Seaman High School students got a high-energy start to the week thanks to the ASA High School Tour, sponsored by the U.S. Marines. The event featured some high-flying athletes doing stunts on their BMX bikes while show emcee Micha Kranz shared statistics on bullying and tips on stopping it.
“In the world of assemblies, everyone remembers certain ones from when they were a kid,” Kranz said. “This is definitely one that will get remembered!”
Kranz noted it can be hard to connect with high school students. The goal is to get their attention with the action sports, and then get them to listen to the message.
“We don’t tell them how to live. We don’t tell them they’re doing bad things. We just give them information that they can make decisions with moving forward,” he said.
Principal Mike Monaghan started the show by rolling across the gym on his 1970s-era skateboard. Before the event began, he said students participated in their seminar classes on a social-emotional lesson on cyber bullying.
“It’s a good way to get them ready for this assembly, where the message is a good one on bullying prevention,” Monaghan said.
The event showed off the skills of four talented BMX athletes, all of whom have participated in the X Games. Koji Kraft, who just came off a tour with Ringling Brothers and Barnum and Bailey Circus showing off his skills, was the first to send his bike up in the air off the ramp in the center of the gym floor. Jake Hinke, known as the heartthrob, followed. He is an Olympic hopeful thanks to BMX and skateboarding being included in the next summer games.
Mykel Larrin earned a Big Air bronze medal in the 2015 X Games and has participated in Bikes over Baghdad, performing for U.S. troops in the Middle East. Bullying is a lot more rampant now with social media than it was when he was younger and you had to meet the bully face to face, he said.
All of the performers have faced bullying at some point thanks to their non-traditional sport, Larrin said.
That point was also made by Dane Beardsley. He is known as a flatlander, where all of his tricks are performed on the ground with a bike without breaks. He spins it around, upside down and sometimes takes his hands completely off the bike for a long as he can before his feet touch the pedals. He also has an education degree and is a secondary substitute teacher when he’s not on tour.
“In my school, if you weren’t on the basketball team or the football team, and you were a guy like me, it was very difficult,” Beardsley said. “People would make fun of me, saying ‘What are you riding that little bike for? Get a car.’ Stuff like that.”
“Hasn’t all of us gone through some type of bullying,” he said. “I’d like to meet the person who hasn’t. Can you imagine being a teenager these days? I would lose my mind. When I got into [BMX], there was no money into it. There were no X Games. It was counter culture. No one got into this to pick up girls, but there were little kids who liked to watch us.”

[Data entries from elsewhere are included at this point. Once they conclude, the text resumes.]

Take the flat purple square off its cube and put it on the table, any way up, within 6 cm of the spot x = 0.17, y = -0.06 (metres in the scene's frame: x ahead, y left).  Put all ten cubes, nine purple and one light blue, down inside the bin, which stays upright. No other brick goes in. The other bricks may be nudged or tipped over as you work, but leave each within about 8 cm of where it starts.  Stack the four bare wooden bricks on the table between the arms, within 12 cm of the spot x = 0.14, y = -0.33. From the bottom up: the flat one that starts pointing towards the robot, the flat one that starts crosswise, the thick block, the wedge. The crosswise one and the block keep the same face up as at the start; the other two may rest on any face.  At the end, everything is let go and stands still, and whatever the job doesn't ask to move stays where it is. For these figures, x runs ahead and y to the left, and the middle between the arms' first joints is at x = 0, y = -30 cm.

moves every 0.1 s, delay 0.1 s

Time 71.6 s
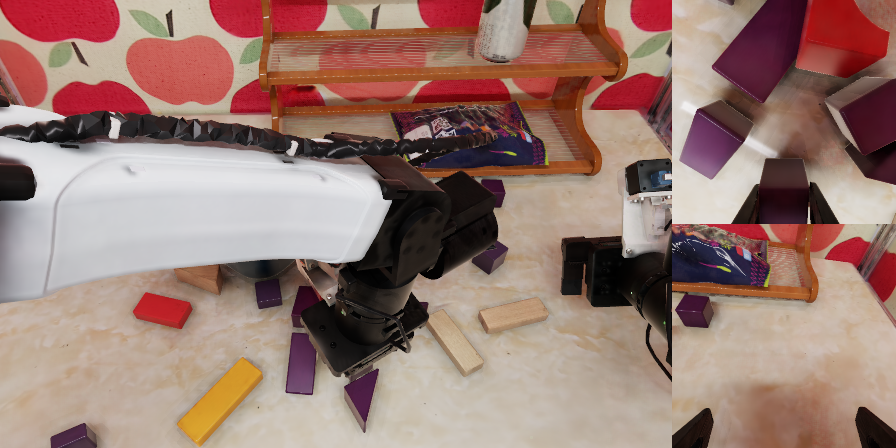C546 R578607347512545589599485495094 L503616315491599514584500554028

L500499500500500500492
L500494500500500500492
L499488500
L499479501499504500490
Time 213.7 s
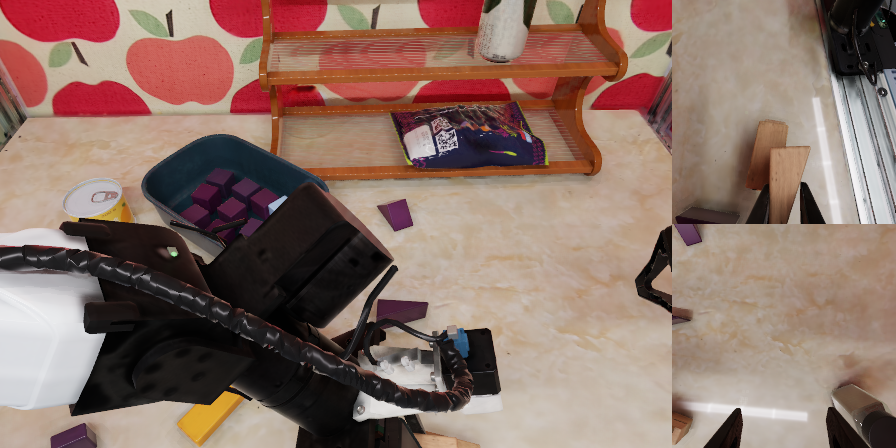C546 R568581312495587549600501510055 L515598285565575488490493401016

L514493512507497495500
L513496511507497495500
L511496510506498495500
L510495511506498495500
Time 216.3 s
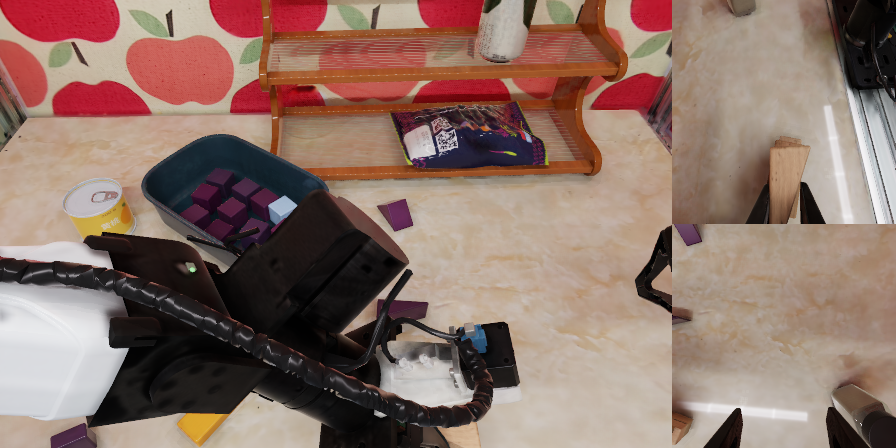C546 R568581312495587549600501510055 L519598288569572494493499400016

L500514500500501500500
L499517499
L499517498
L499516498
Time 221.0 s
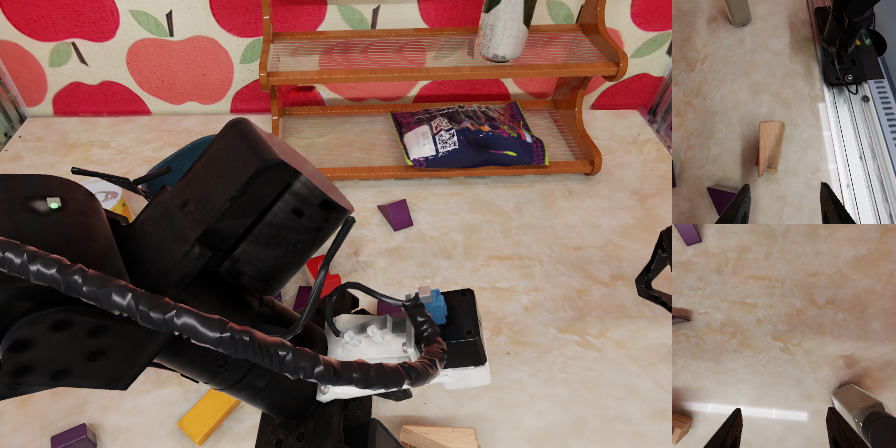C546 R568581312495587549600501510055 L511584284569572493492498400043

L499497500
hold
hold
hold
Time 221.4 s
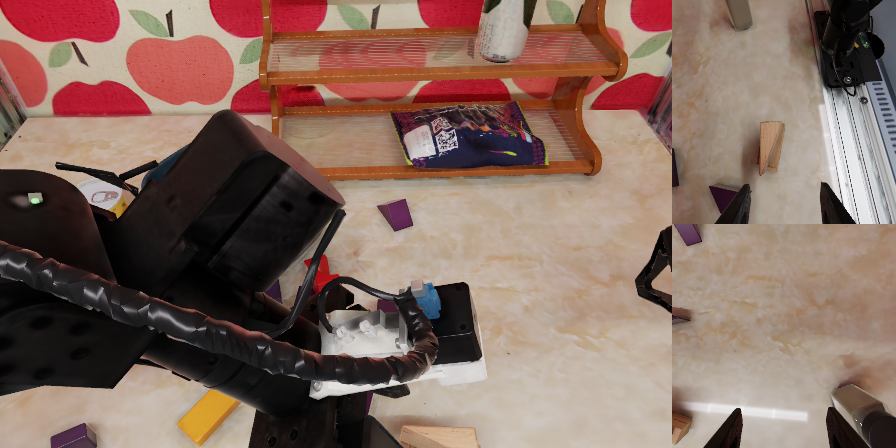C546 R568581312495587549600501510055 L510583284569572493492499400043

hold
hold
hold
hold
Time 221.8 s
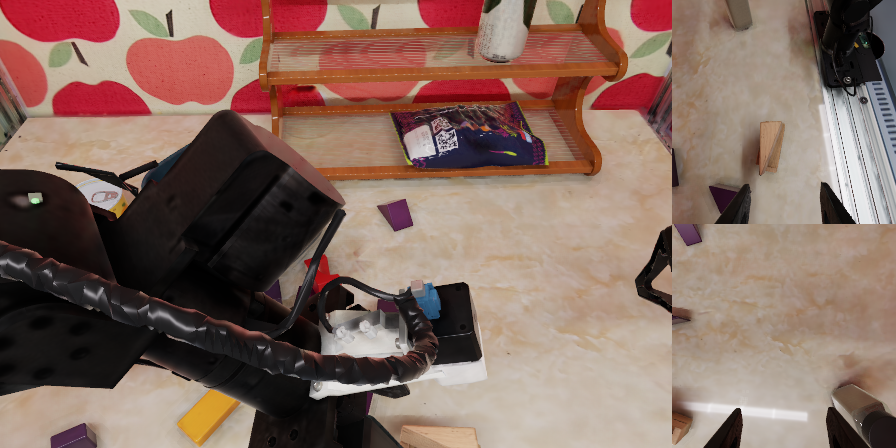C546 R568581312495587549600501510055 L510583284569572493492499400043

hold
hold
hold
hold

The event was sponsored by the Marines, so it was free to the school. However, it wasn’t used as a recruiting tool.
“We’re in high schools every day just looking for the next generation of Marines,” said Staff Sargent Tanner Larkin. “The anti-bullying campaign is important to us because these are our future leaders in our community we work in. We want to make sure the school is a healthy environment for these kids to be in.”
The grand finale of the morning was Big Air Larrin flipping his bike over the top of Monaghan, who sat in a chair at the top of the ramp. Monaghan had his cellphone out to video the jump but actually flinched and closed his eyes while Larrin sailed overhead.
All the performers shared the same anti-bullying message encouraging students to stand up for themselves and to speak up when they see bullying occur. Also, they wanted students to not be afraid to ask for help from a trusted adult.
“Most importantly, have self confidence in yourself. If you’re doing something that makes you happy, you’re on the right path,” said Flatlander Beardsley. “And if you’re having trouble connecting with people, there’s somebody out there that understands. Sometimes they’re hard to find. I had three friends in the whole school. But, really, we only need a couple of good friends to get you through tough times.”